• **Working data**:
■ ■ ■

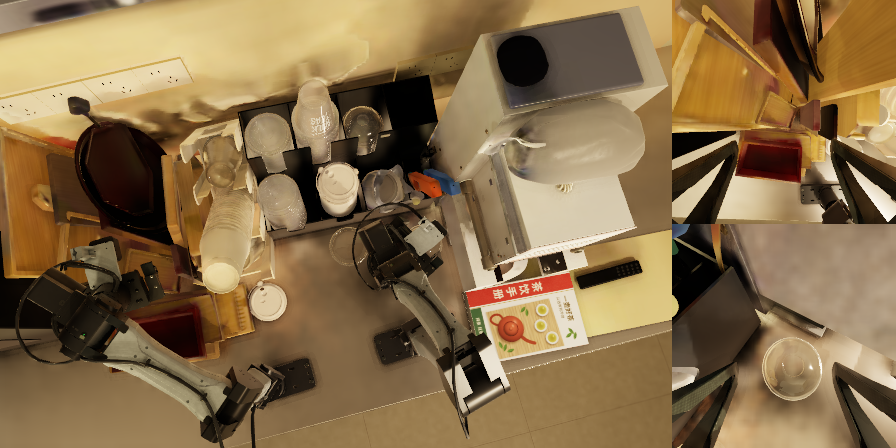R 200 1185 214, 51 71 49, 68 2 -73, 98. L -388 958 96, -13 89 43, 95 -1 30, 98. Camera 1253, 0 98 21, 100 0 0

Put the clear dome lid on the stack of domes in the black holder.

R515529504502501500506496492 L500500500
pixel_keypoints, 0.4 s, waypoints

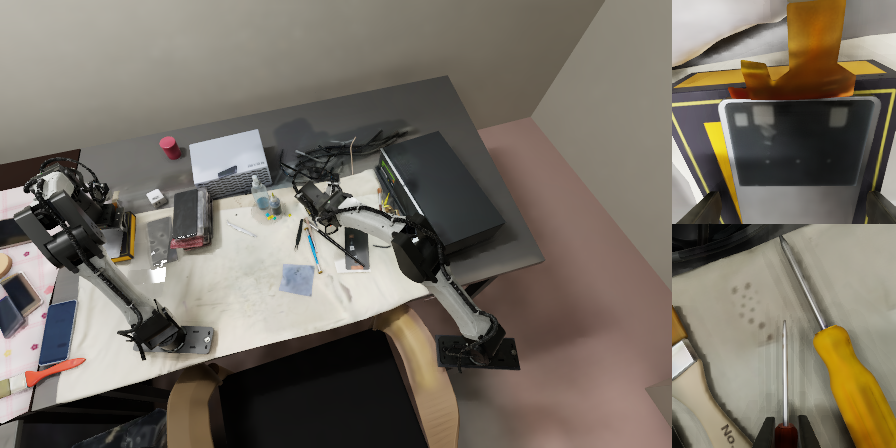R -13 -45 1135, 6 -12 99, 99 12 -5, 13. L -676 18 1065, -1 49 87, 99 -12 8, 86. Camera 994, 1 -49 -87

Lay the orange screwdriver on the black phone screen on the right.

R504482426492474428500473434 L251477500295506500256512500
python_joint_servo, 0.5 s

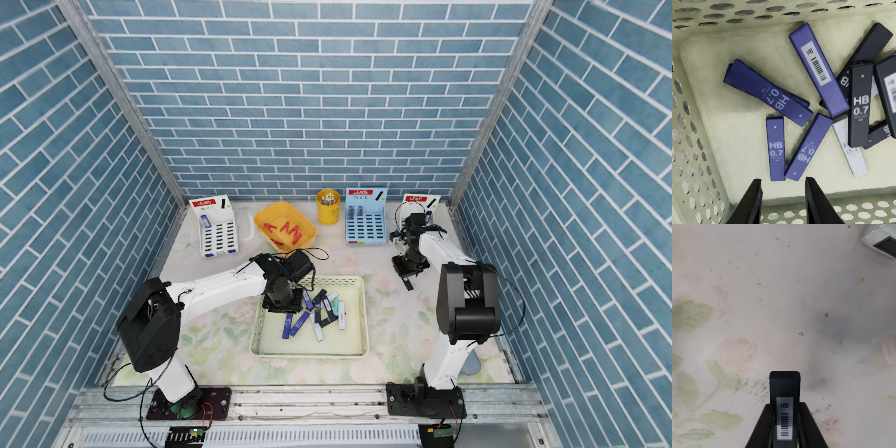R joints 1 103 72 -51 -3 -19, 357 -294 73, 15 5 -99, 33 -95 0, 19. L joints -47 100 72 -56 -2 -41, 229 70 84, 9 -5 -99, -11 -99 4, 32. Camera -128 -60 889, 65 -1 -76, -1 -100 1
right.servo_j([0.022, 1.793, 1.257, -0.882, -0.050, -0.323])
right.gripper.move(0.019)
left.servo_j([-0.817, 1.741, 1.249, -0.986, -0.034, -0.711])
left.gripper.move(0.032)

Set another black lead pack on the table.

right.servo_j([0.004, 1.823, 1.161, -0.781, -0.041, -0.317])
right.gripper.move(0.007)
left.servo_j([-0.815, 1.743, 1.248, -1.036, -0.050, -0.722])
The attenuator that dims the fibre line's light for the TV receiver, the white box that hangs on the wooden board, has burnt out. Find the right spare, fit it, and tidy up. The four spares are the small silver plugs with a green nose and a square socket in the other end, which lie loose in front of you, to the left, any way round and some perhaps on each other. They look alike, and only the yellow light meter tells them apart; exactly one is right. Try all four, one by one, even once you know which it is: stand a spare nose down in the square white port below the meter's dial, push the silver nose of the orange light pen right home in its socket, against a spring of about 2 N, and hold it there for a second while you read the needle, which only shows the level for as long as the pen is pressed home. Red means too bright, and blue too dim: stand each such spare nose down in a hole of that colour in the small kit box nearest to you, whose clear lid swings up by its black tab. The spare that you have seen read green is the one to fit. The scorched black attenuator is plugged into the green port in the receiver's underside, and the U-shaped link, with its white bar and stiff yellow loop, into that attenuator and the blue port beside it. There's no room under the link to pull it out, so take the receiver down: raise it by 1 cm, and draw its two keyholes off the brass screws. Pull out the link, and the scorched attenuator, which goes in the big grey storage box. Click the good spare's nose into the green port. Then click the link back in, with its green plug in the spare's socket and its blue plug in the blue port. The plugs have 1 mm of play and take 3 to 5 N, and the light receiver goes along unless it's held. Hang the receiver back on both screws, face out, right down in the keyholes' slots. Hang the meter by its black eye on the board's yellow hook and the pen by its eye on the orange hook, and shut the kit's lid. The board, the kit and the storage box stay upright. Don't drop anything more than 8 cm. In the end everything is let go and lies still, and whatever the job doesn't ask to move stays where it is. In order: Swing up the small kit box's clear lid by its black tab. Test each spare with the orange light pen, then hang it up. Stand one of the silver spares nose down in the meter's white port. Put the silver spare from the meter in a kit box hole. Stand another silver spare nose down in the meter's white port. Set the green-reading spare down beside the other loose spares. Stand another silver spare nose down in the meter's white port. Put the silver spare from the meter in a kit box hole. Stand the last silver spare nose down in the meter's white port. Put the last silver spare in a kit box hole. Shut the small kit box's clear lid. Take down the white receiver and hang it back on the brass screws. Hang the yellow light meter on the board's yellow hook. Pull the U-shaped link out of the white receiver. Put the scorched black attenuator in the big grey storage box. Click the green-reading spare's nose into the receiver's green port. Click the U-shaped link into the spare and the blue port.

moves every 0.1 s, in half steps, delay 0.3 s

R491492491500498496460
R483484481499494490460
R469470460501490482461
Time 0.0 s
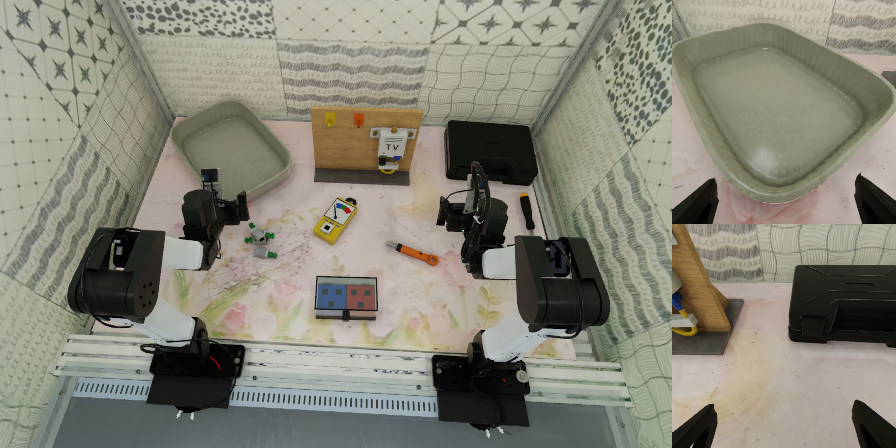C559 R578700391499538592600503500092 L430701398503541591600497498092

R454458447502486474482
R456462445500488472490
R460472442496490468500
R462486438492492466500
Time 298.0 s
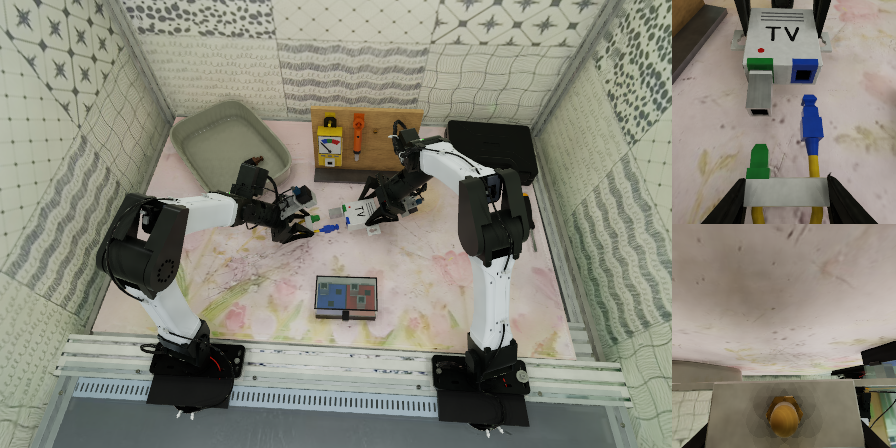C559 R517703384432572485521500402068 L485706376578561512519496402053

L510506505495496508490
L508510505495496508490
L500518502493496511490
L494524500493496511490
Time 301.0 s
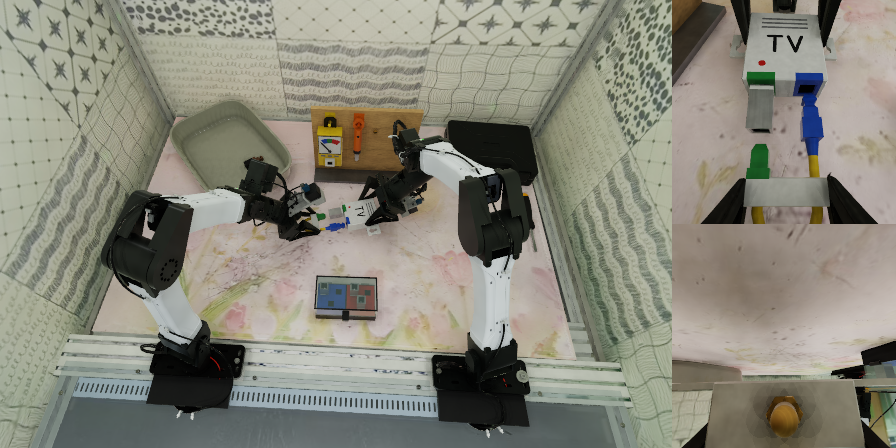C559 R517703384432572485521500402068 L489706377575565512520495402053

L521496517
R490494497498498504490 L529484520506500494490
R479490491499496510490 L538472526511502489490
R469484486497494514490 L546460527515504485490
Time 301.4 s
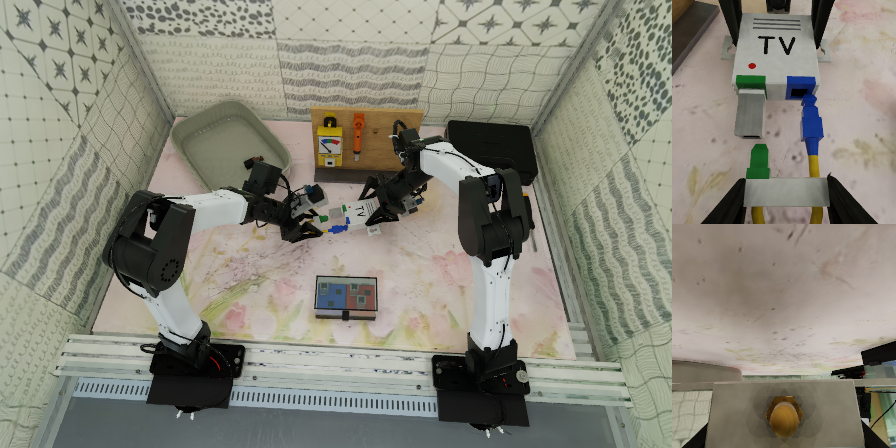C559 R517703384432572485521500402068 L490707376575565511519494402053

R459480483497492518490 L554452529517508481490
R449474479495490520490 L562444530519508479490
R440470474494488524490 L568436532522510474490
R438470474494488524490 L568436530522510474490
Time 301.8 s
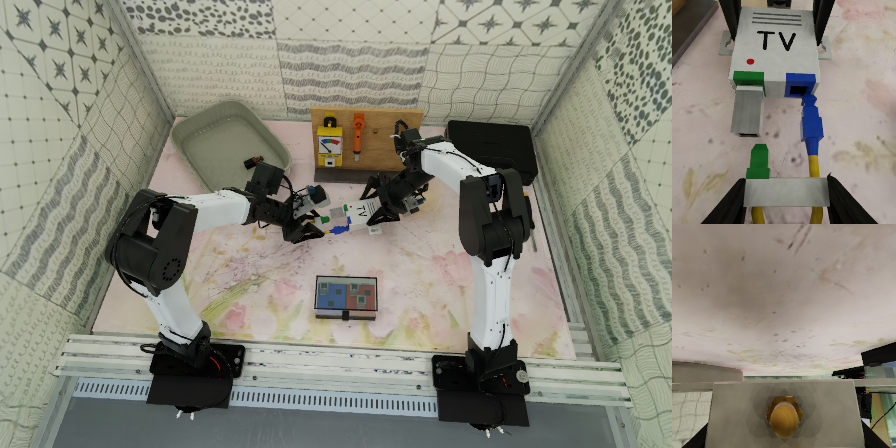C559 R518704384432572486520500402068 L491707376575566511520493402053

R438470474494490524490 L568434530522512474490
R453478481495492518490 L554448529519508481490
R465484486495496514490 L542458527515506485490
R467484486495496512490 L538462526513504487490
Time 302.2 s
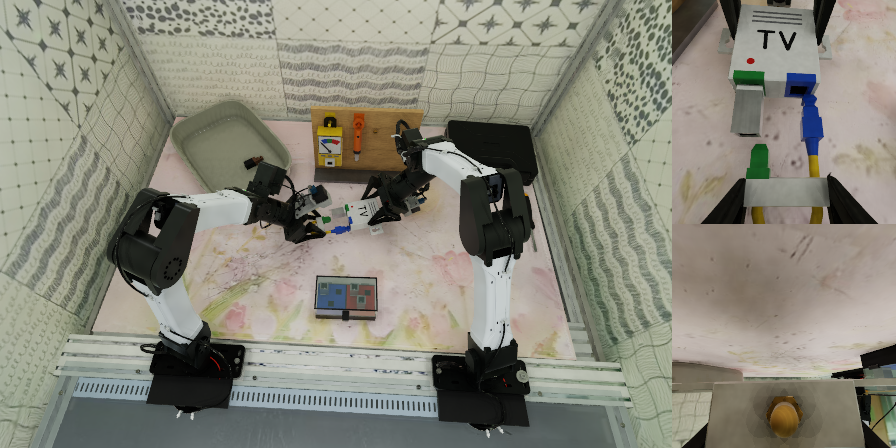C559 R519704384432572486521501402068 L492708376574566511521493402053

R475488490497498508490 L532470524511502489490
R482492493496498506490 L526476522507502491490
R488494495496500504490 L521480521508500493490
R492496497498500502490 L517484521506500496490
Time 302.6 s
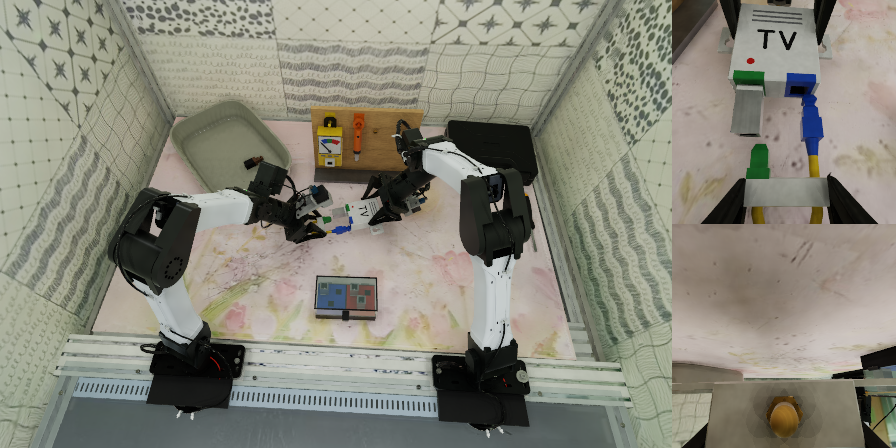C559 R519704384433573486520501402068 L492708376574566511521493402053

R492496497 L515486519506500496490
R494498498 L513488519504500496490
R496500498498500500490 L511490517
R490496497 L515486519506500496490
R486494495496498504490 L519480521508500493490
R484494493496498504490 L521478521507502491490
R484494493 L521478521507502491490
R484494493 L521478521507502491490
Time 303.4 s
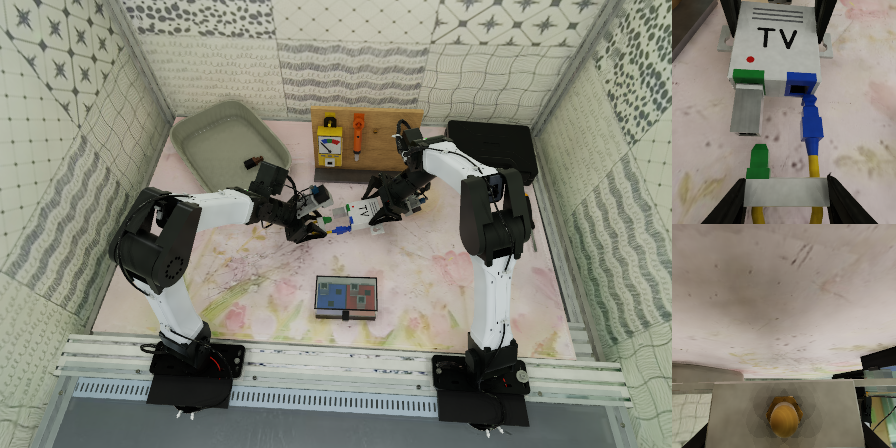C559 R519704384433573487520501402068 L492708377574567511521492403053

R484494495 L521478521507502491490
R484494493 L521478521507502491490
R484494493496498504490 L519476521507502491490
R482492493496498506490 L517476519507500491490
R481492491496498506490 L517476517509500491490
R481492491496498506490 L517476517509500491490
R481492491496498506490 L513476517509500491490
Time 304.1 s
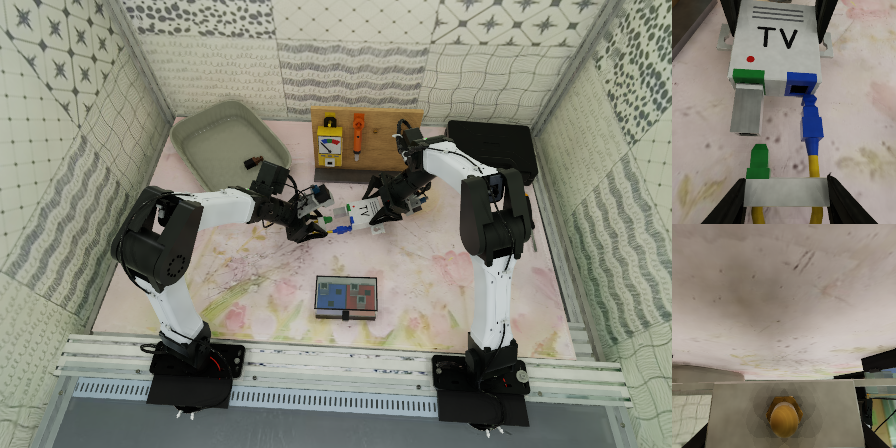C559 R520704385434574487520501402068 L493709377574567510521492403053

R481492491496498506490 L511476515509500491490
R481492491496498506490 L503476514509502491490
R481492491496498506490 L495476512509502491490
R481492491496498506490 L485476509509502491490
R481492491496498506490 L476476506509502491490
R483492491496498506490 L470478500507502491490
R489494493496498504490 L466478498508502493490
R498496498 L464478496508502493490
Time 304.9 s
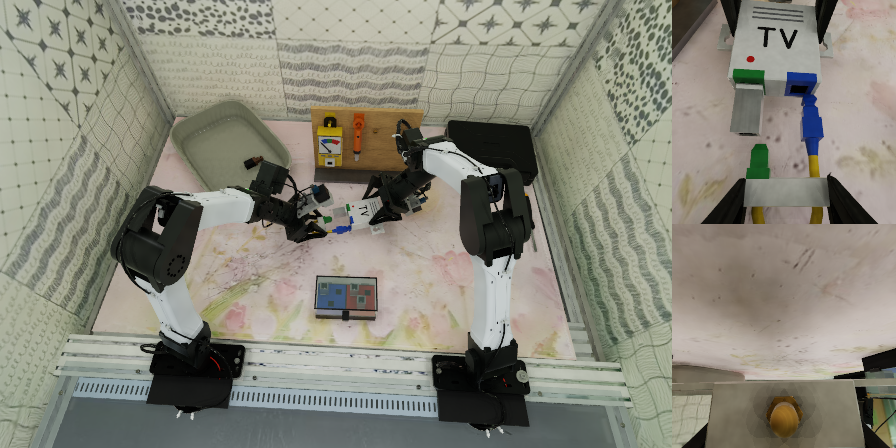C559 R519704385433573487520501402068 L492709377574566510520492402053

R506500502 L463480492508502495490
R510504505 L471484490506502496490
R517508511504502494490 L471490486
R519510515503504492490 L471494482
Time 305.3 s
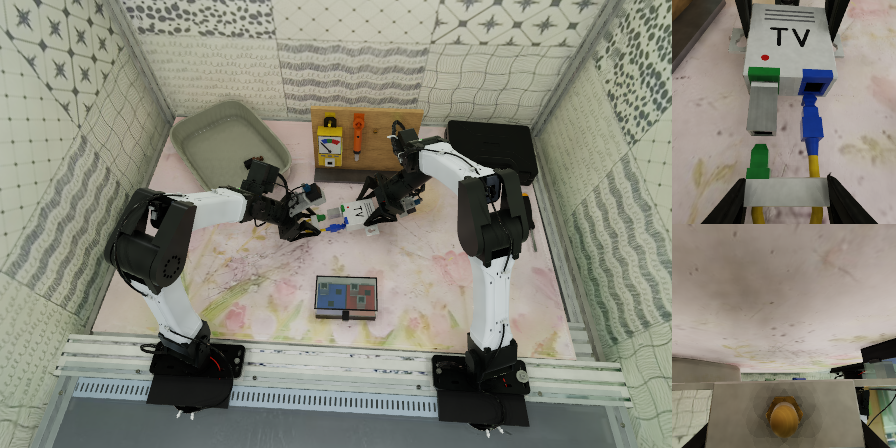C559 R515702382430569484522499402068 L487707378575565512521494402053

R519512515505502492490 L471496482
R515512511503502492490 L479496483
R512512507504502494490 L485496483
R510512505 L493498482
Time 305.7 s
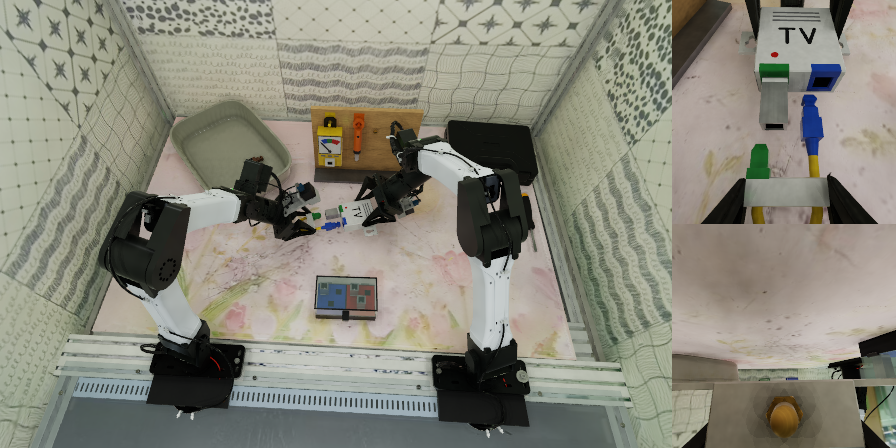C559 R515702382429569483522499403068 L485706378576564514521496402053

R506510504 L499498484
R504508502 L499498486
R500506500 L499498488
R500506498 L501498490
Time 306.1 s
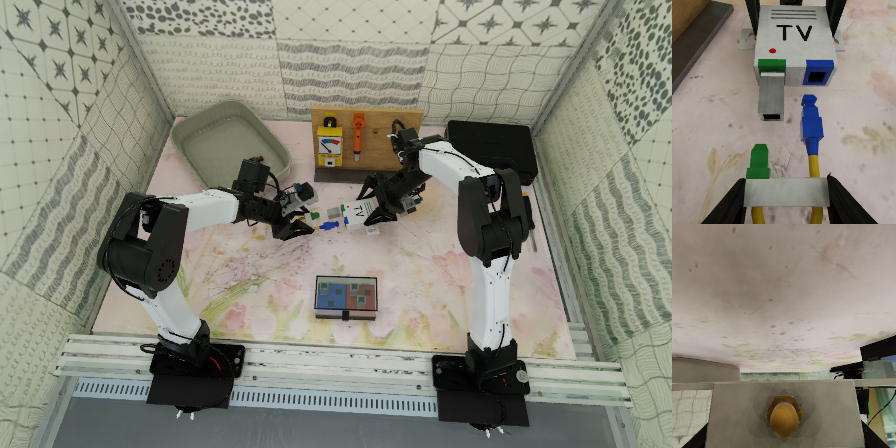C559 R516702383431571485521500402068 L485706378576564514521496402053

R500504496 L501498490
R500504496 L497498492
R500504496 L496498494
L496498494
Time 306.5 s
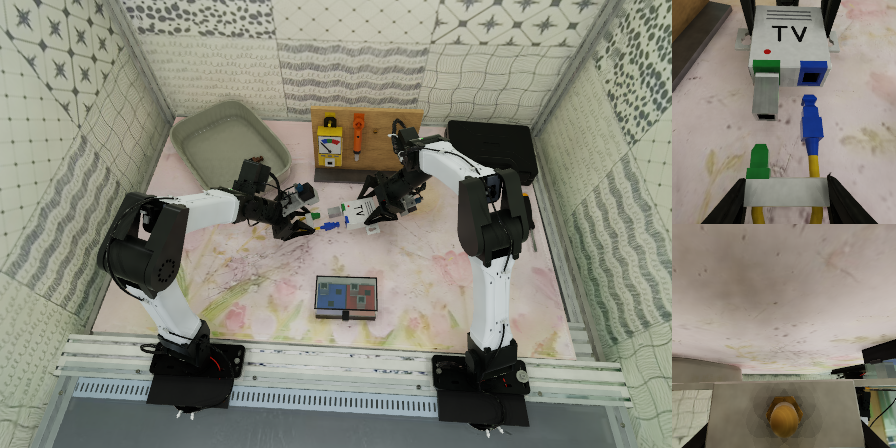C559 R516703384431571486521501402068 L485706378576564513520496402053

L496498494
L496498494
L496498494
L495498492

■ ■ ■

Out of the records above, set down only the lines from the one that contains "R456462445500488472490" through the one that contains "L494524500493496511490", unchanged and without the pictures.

R456462445500488472490
R460472442496490468500
R462486438492492466500
Time 298.0 s
C559 R517703384432572485521500402068 L485706376578561512519496402053

L510506505495496508490
L508510505495496508490
L500518502493496511490
L494524500493496511490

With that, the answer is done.